ヘルメットを着用し、静岡側のバス乗降地点から県境を経て、山梨側のバス乗降地点までを歩きます。
本線のトンネルの横から、避難坑へ続く連絡坑が延びています。避難坑は2017年6月23日、本線のトンネルは2017年10月27日にそれぞれ貫通しました。
連絡坑を抜けて、避難坑へ移動します。
避難坑が本線のトンネルと並行して坑口まで続いています。避難坑は救急車などの救急車両が通行できる大きさが確保されています。
再び本線のトンネルに戻り、山梨側の坑口方面へ向かいます。正面に見えるのは、セントルと呼ぶ移動式の型枠です。
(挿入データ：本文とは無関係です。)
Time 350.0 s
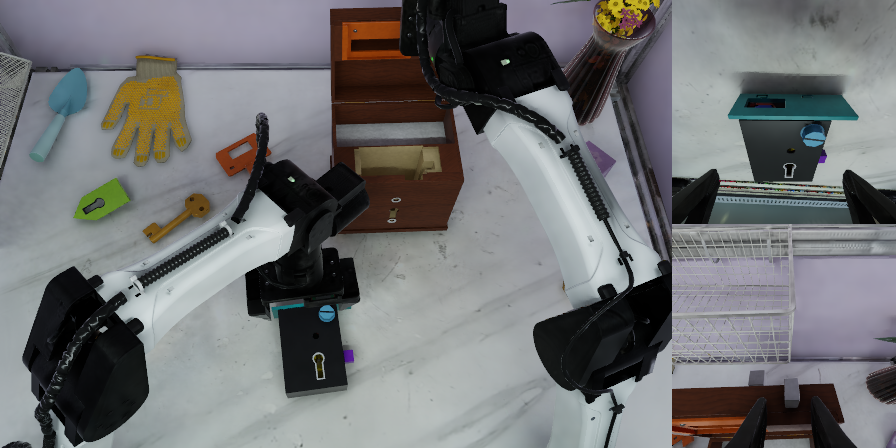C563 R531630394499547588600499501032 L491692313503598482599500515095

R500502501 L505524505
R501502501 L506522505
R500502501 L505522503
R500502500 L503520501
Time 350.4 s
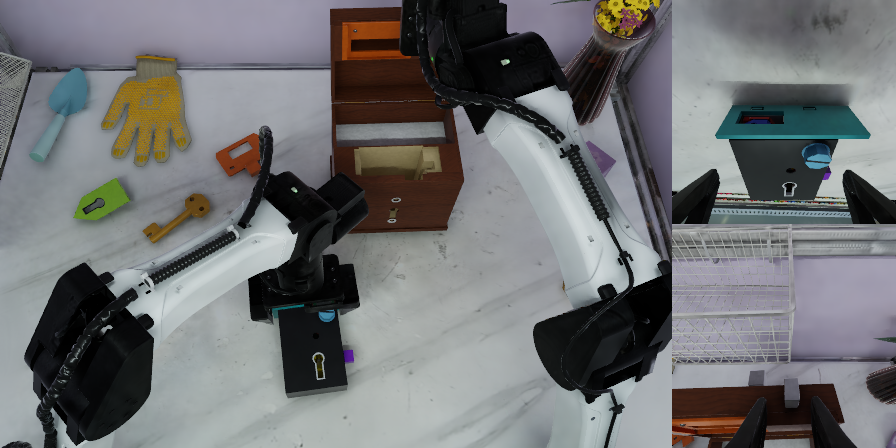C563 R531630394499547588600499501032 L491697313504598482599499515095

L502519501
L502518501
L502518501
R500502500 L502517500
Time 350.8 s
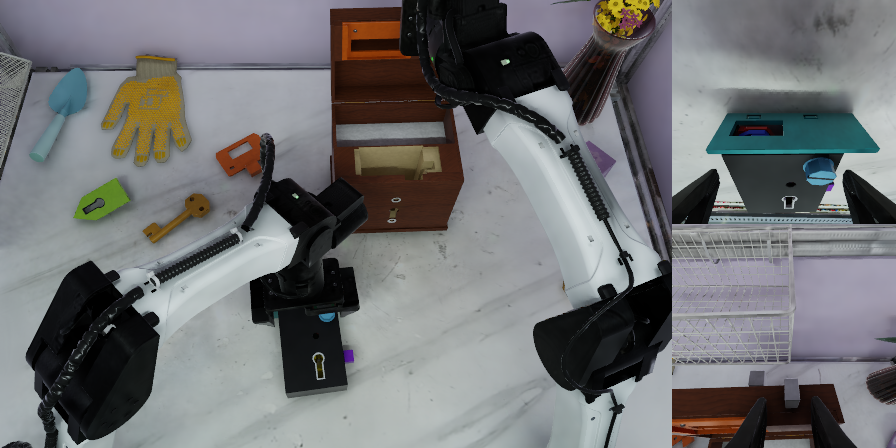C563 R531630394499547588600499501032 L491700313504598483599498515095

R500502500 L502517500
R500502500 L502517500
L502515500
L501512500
完成時のトンネル内の高さは7.1m、道路の幅員は9.5mです。道路は片側1車線の対面通行となります。
トンネルは、NATM(ナトム:New Austrian Tunnelling Method)で建設しました。掘削した地山にコンクリートを吹き付けて素早く固めるとともに、ロックボルトを岩盤の奥深くまで打ち込むことで、地山自体の保持力を利用してトンネルの安定を保つ工法です。
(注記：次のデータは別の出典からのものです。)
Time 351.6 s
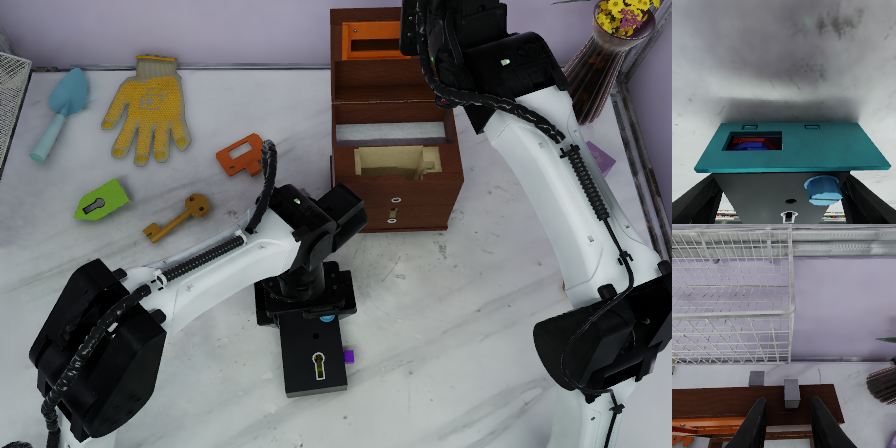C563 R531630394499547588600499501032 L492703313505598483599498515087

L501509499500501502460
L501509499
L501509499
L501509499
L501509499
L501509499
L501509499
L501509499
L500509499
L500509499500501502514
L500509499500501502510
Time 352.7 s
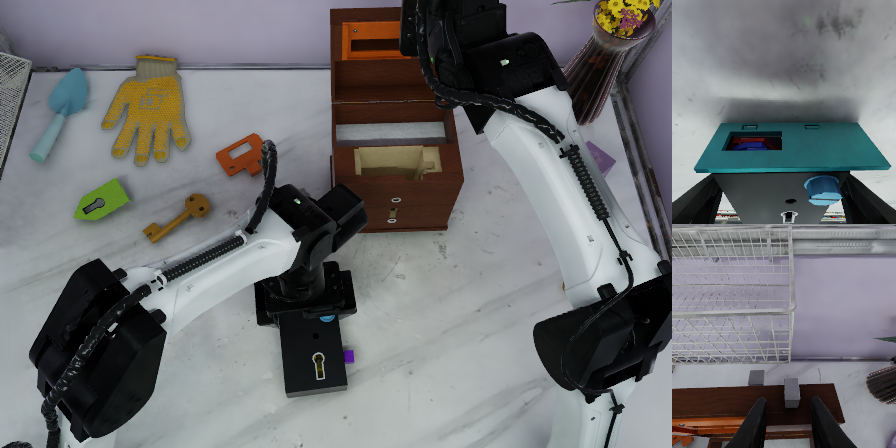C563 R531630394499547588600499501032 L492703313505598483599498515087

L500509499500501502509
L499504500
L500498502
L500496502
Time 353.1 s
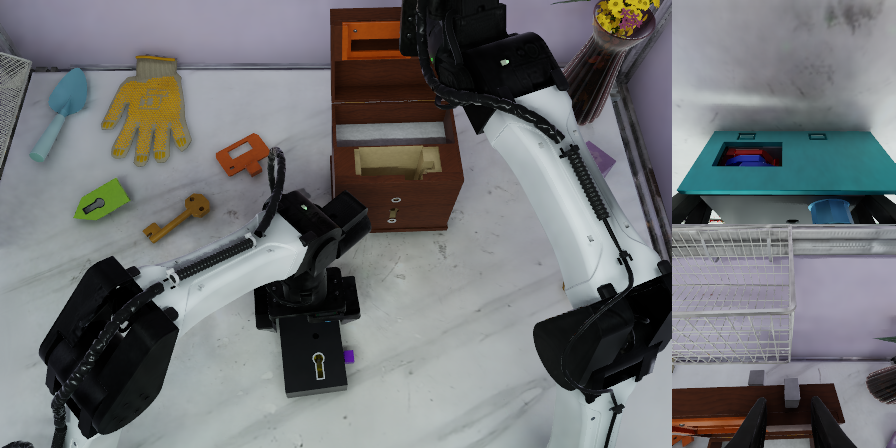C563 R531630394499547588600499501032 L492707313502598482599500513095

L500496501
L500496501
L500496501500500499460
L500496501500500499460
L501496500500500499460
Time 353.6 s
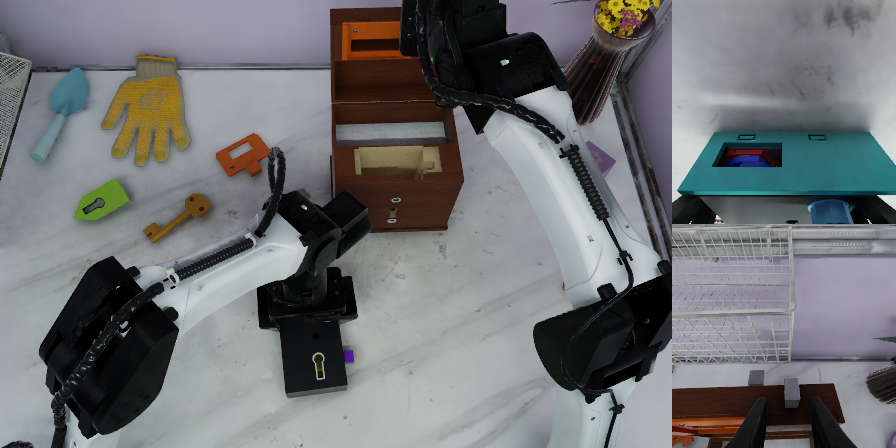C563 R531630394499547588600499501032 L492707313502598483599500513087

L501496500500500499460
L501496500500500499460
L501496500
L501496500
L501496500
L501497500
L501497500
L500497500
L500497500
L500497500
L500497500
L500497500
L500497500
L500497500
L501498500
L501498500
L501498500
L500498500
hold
NATM工法によるトンネルの掘削の流れは以下の通りです。
1.削孔(爆薬を詰める穴を開ける)
2.装薬(開けた穴に爆薬などを詰める)
3.爆破
4.ずり出し
(ずり:トンネル掘削時に掘り出される土石や岩石のくず)
5.鋼アーチ支保工建て込み
6.コンクリート吹き付け
7.ロックボルト打設
8.インバートのコンクリート打設
(インバート:トンネル底面の逆アーチに仕上げられた部分)
9.覆工コンクリート打設
トンネルの工事で使用された様々な車両が展示され、一部は乗ることができます。
パネル展示や模擬実験も用意されています。
NATMにおけるロックボルトの役割を示す模型実験を見てみました。
白色の紙をトンネルの断面、金属ナットを地山の粒子、赤色のビニールテープをロックボルトに見立てた実験です。ロックボルト(ビニールテープ)があることで、個々の粒子(ナット)が動かなくなり、トンネルの外周部がブロック化した状態になります。各ブロックがトンネル断面をアーチ状に覆うことで、トンネルは崩れなくなるのです。これは、グランドアーチ効果と呼ばれます。コンクリートの壁(覆工コンクリート)で支えているわけではありません。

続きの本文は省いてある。